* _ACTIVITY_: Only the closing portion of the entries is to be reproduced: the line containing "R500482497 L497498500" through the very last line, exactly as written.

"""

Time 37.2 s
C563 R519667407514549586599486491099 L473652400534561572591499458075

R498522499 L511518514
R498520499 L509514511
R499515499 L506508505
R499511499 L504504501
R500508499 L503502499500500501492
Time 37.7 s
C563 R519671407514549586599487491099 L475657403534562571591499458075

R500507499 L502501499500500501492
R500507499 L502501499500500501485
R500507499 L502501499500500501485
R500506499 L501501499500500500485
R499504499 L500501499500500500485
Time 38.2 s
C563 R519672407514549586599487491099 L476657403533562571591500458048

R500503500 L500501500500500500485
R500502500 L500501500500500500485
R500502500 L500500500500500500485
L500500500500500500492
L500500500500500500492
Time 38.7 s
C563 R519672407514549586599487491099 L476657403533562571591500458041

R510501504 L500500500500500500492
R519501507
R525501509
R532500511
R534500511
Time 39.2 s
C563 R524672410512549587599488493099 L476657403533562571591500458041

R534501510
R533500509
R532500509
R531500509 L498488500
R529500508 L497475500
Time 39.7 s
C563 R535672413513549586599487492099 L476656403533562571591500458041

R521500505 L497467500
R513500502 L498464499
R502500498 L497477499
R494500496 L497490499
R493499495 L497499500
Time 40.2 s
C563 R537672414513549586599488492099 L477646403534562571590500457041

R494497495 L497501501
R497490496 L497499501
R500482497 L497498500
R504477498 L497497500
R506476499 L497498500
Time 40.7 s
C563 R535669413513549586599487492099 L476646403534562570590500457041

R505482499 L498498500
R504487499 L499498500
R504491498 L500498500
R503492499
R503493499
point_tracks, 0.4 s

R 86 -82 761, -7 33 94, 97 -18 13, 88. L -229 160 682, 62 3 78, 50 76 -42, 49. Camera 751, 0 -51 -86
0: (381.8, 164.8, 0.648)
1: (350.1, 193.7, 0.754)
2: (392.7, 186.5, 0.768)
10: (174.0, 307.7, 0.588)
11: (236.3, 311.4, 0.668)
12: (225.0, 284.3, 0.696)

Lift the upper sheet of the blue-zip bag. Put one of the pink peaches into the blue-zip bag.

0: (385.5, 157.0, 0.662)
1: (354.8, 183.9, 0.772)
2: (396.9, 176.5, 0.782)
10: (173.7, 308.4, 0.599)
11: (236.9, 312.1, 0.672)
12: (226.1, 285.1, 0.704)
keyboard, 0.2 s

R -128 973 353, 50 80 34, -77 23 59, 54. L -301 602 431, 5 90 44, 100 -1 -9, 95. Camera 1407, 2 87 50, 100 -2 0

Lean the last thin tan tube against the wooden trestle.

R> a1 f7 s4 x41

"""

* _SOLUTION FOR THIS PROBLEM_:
R500482497 L497498500
R504477498 L497497500
R506476499 L497498500
Time 40.7 s
C563 R535669413513549586599487492099 L476646403534562570590500457041

R505482499 L498498500
R504487499 L499498500
R504491498 L500498500
R503492499
R503493499
point_tracks, 0.4 s

R 86 -82 761, -7 33 94, 97 -18 13, 88. L -229 160 682, 62 3 78, 50 76 -42, 49. Camera 751, 0 -51 -86
0: (381.8, 164.8, 0.648)
1: (350.1, 193.7, 0.754)
2: (392.7, 186.5, 0.768)
10: (174.0, 307.7, 0.588)
11: (236.3, 311.4, 0.668)
12: (225.0, 284.3, 0.696)

Lift the upper sheet of the blue-zip bag. Put one of the pink peaches into the blue-zip bag.

0: (385.5, 157.0, 0.662)
1: (354.8, 183.9, 0.772)
2: (396.9, 176.5, 0.782)
10: (173.7, 308.4, 0.599)
11: (236.9, 312.1, 0.672)
12: (226.1, 285.1, 0.704)
keyboard, 0.2 s

R -128 973 353, 50 80 34, -77 23 59, 54. L -301 602 431, 5 90 44, 100 -1 -9, 95. Camera 1407, 2 87 50, 100 -2 0

Lean the last thin tan tube against the wooden trestle.

R> a1 f7 s4 x41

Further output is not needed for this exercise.